Je communique quotidiennement avec mes patients par courrier électronique, je ne pourrais simplement plus m’en passer. Mes patients l’utilisent pour me poser des questions ou pour me donner des nouvelles. J’utilise l’e-mail pour leur transmettre les résultats de leur prise de sang ou le rapport d’un spécialiste consulté.

Pour moi, le courrier électronique est un bon complément à la consultation et au téléphone. Si l’échange par téléphone à l’avantage de permettre une interaction directe, le mail a celui  de pouvoir être envoyé et lu  à n’importe quel moment. J’ai le sentiment que cela permet à mes patients de me poser des questions pour lesquelles ils ne me dérangeraient pas par téléphone.  Je suis aussi convaincu qu’un patient comprendra mieux les informations médicales que je lui envoie par mail s’il peut les lire et les relire plutôt que si je les lui transmets uniquement oralement par téléphone (analyses sanguines, rapport de radiographie, rapport de spécialiste, etc.).

Pour que l’utilisation du courrier électronique à des fins médicales soit sans danger, plusieurs règles doivent être respectées. C’est pour cette raison qu’au bas de chacun des mails que j’envoie figure un lien vers des règles d’utilisation du courrier électronique , règles inspirées de recommandations officielles.

 

L’utilisation du courrier électronique en Europe

Il n’existe à ma connaissance pas de chiffres sur l’utilisation du courrier électronique entre médecins et patients en Suisse. Au niveau européen, une étude basée sur des chiffres de 2011 montre que la situation varie fortement d’un pays à l’autre, de 50.7 % d’utilisation au Danemark à 18.7 % en France. Les auteurs concluent en disant que la faible utilisation du courrier électronique dans certains pays ne reflète souvent pas un manque d’intérêt mais la présence de barrières, techniques ou légales. La situation semble évoluer avec le temps puisqu’un sondage effectué en France en 2015 auprès de 1042 médecins montre un taux d’utilisation de 72 %, très éloigné du 18.7 % de l’étude européenne.
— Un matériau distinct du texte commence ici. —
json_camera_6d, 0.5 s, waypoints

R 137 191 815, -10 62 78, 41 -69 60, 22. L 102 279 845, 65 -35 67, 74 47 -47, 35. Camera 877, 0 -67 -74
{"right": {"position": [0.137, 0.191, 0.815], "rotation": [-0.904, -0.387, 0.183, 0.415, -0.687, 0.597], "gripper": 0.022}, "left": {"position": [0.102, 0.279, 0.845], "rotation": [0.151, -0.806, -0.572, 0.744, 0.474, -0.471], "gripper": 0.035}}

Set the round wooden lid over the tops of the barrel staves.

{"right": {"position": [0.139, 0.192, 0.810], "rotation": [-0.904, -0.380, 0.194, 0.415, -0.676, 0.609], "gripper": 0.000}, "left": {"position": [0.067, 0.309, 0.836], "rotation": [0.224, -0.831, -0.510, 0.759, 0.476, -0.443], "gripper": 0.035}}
Il faut cependant souligner que pour la majorité de ces médecins, l’échange de courrier avec leurs patients n’est pas encore une pratique quotidienne, 11 % déclarant l’utiliser souvent, 61 % parfois.

 

Une pratique utile ?

Une étude publiée en 2015 portant sur 1041 patients souffrant d’affections chroniques en Caroline du Nord apporte des chiffres intéressants : 32 % des patients déclarent que l’utilisation du courrier électronique améliore leur santé, 67 % répondent que cela n’est ni positif, ni négatif, seul 1 % affirme que l’utilisation du courrier électronique a un impact négatif. 46% des personnes interrogées ont déclaré utiliser le courrier électronique comme premier moyen de pour contacter leur médecin. Parmi ceux qui échangent par mail avec leur médecin, 36 % affirment que cela réduit pour eux le nombre de visites au cabinet.

La source d’informations la plus intéressante sur les avantages et dangers de l’utilisation du courrier électronique entre soignant et soigné est certainement l’article Should patients be able to email their general practitioner? publié en 2015 dans le British Medical Journal. Un médecin en faveur de l’utilisation du courrier électronique  et un autre contre cette pratique  s’opposent, chacun citant les études qui appuient sa position.
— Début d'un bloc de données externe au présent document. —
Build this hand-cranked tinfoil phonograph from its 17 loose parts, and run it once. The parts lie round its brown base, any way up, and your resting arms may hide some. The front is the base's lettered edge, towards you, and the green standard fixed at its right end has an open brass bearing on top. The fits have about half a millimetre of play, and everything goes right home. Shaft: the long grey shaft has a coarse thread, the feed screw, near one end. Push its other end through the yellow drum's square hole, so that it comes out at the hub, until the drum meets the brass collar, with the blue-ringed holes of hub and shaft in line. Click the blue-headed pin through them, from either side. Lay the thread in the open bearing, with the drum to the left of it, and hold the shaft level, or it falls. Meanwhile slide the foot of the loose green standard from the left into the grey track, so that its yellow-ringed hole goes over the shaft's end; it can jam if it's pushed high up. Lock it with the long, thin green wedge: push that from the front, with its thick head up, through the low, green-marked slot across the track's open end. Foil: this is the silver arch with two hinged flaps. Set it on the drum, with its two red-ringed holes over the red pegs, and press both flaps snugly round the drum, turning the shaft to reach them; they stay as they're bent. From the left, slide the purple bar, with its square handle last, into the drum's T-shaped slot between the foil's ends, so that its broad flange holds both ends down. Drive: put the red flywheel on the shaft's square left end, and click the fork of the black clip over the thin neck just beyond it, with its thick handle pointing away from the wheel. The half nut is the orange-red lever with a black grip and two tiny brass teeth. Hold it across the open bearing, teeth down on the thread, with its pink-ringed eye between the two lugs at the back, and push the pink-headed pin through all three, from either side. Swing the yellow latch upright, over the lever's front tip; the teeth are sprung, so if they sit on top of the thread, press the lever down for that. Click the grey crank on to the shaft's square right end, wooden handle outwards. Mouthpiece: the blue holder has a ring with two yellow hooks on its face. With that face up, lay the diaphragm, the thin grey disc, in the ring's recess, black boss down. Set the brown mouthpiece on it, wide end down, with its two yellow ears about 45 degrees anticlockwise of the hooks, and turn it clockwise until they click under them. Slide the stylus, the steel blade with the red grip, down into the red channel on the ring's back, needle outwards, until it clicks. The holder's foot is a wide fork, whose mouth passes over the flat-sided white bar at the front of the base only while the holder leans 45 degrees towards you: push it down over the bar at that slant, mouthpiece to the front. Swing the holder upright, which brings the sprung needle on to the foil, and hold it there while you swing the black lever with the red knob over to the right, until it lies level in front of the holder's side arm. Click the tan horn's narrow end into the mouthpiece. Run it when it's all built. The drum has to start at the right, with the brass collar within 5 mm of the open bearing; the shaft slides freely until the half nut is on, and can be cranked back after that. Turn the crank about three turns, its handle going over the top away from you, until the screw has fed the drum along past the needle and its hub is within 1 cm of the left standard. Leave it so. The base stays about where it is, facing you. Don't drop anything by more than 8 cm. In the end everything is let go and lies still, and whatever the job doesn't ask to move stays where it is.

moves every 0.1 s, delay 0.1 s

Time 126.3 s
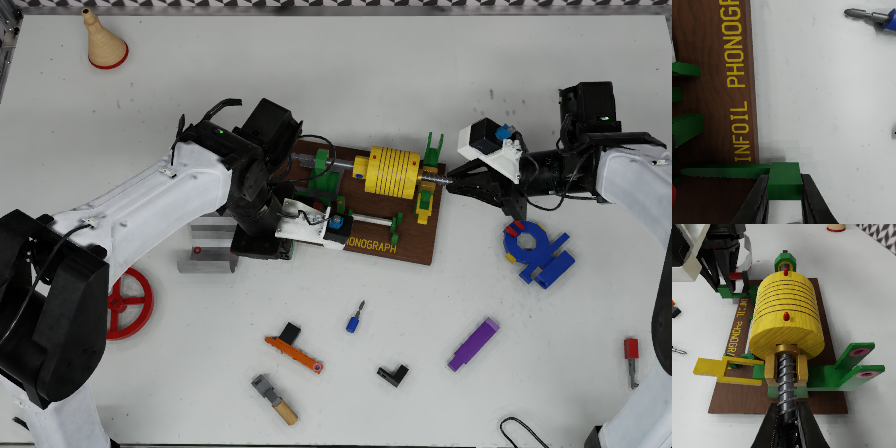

Pour ce qui est des arguments positifs, on y apprend que « les études effectuées  n’ont pas montré que l’utilisation du courrier était dangereuse, même si des études de qualité manquent encore ». Un autre point me paraît essentiel, les études qui se sont intéressées à l’avis des patients montrent que la satisfaction des patients qui échangent avec leur médecin par mail est généralement élevée, un élément important.

Il est surprenant de découvrir que personne ne mentionne le fait que l’email peut être envoyé à plusieurs destinataires simultanément, une option très utile pour une médecine qui fonctionne toujours plus en réseau.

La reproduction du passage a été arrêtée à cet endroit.